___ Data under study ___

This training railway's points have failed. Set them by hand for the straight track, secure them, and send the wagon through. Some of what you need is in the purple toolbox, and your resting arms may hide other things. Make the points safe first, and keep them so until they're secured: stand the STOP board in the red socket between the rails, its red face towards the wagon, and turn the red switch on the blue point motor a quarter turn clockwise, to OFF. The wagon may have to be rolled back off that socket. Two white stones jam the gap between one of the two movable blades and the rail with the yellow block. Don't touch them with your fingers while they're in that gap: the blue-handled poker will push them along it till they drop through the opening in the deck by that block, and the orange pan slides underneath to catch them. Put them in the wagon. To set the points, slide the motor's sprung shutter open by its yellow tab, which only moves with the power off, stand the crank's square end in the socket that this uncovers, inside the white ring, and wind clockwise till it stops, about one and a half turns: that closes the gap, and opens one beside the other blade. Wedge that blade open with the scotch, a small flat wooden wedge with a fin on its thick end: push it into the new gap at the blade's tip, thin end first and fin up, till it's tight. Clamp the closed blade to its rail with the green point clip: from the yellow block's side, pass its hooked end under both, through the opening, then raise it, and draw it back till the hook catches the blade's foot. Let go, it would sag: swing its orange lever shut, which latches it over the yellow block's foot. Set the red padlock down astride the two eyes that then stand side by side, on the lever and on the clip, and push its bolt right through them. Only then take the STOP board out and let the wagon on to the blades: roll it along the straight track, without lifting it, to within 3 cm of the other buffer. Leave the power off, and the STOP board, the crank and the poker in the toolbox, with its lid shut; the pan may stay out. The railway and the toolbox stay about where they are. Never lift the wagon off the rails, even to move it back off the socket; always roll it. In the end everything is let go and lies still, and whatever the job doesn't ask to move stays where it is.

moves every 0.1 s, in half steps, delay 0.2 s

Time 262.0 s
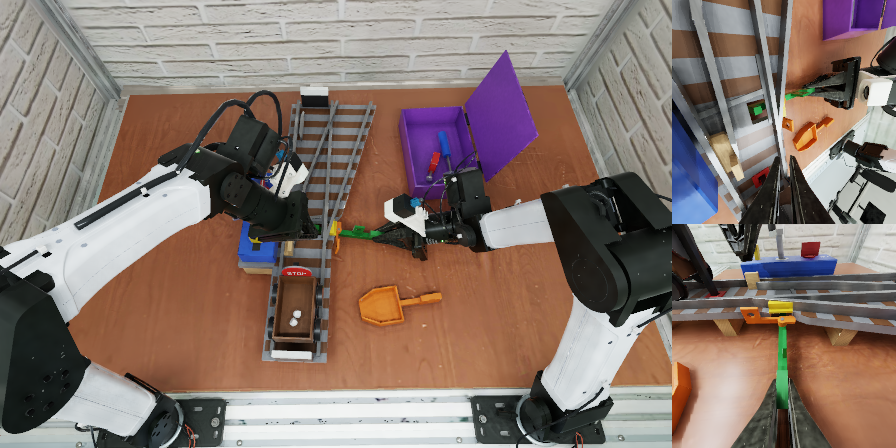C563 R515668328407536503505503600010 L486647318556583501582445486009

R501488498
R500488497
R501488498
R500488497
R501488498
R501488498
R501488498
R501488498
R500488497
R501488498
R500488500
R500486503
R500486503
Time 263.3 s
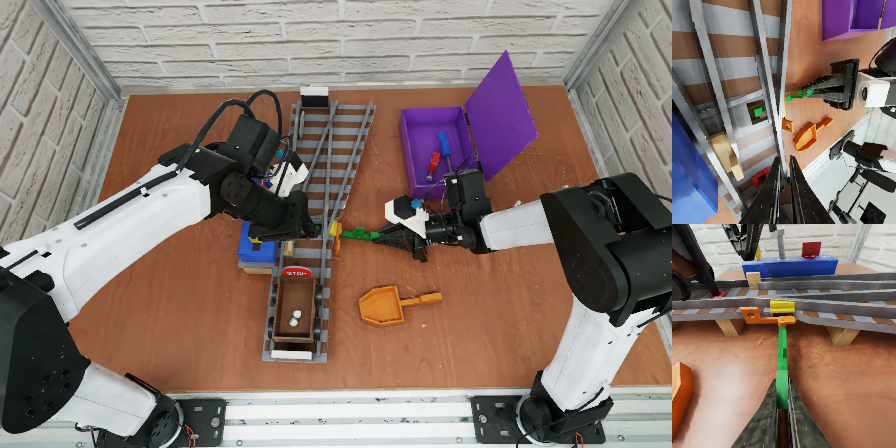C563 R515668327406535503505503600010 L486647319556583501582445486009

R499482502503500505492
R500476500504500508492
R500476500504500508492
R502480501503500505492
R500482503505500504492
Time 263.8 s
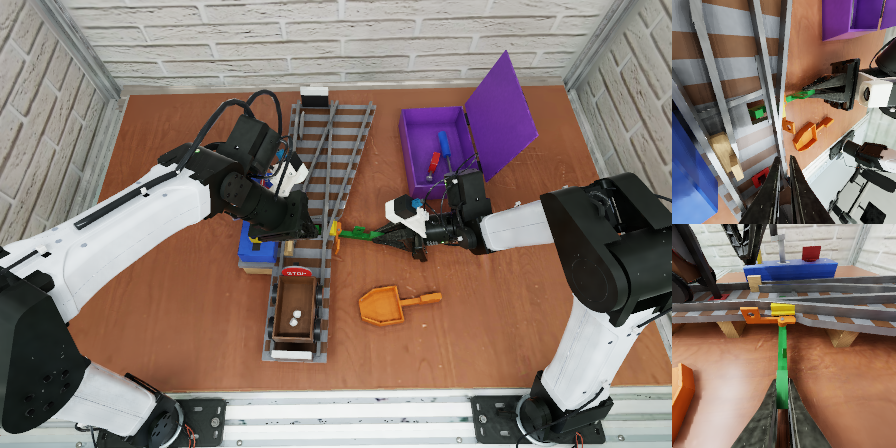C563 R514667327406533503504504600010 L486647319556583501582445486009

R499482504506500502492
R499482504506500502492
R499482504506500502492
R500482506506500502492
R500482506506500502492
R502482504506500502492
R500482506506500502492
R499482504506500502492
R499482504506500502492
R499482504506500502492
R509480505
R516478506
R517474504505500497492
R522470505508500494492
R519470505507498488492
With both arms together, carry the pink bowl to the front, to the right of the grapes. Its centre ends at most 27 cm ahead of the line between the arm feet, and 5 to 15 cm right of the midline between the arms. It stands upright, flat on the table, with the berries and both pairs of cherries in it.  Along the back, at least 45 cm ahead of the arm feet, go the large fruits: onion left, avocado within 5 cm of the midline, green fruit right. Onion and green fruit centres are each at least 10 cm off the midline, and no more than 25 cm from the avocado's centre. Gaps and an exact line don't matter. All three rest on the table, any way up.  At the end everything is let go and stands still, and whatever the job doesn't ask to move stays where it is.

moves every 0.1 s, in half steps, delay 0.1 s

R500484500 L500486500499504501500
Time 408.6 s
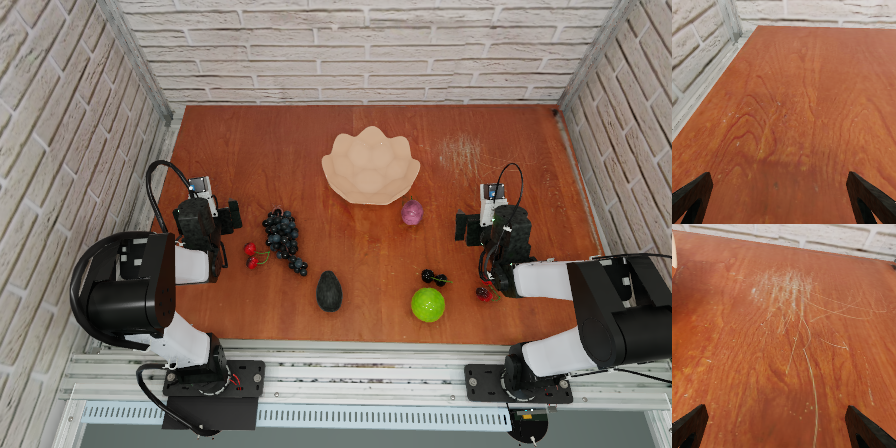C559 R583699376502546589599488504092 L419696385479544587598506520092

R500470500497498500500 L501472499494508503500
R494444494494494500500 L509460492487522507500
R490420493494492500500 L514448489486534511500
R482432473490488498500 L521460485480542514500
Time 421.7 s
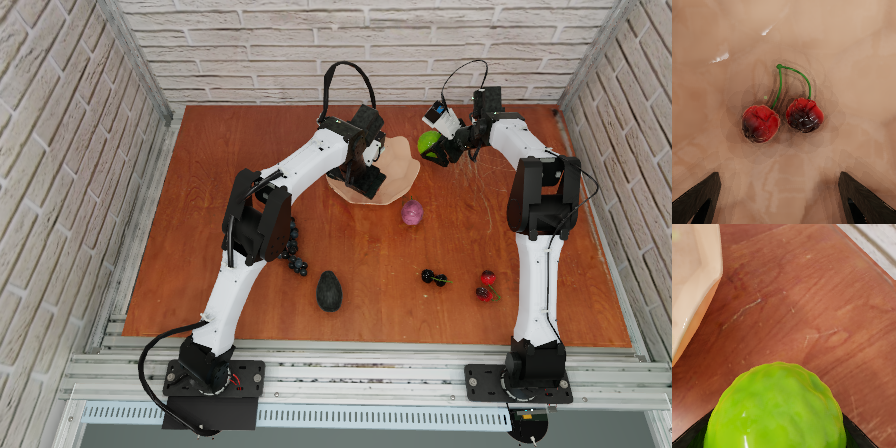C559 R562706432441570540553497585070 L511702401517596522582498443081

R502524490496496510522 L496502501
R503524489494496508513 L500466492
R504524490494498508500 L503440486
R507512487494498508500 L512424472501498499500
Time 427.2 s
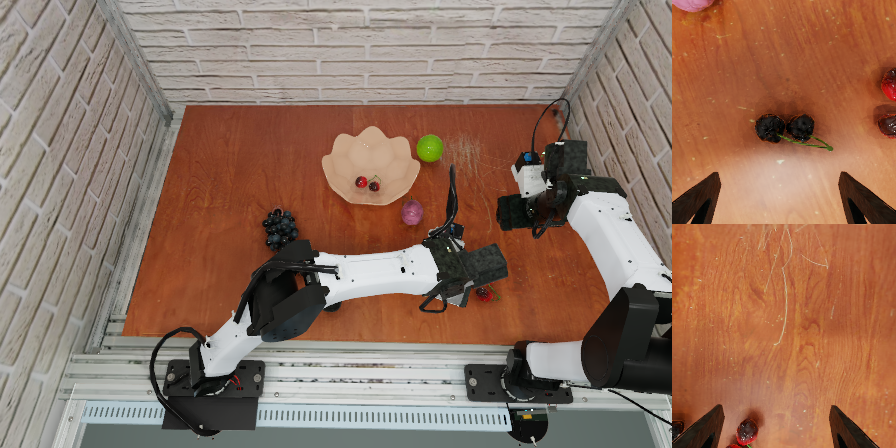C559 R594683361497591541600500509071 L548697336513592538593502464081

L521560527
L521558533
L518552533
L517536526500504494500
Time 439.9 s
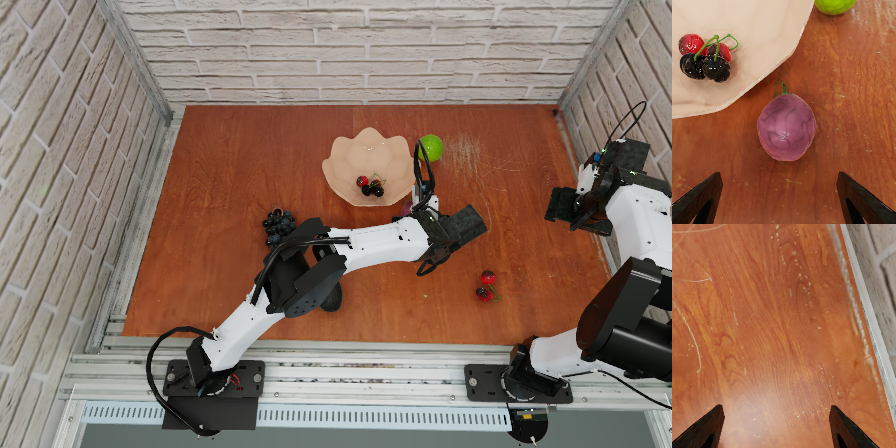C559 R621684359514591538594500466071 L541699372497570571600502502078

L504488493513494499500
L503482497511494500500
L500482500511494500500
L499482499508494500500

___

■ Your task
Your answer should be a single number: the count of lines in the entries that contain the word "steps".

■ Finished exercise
2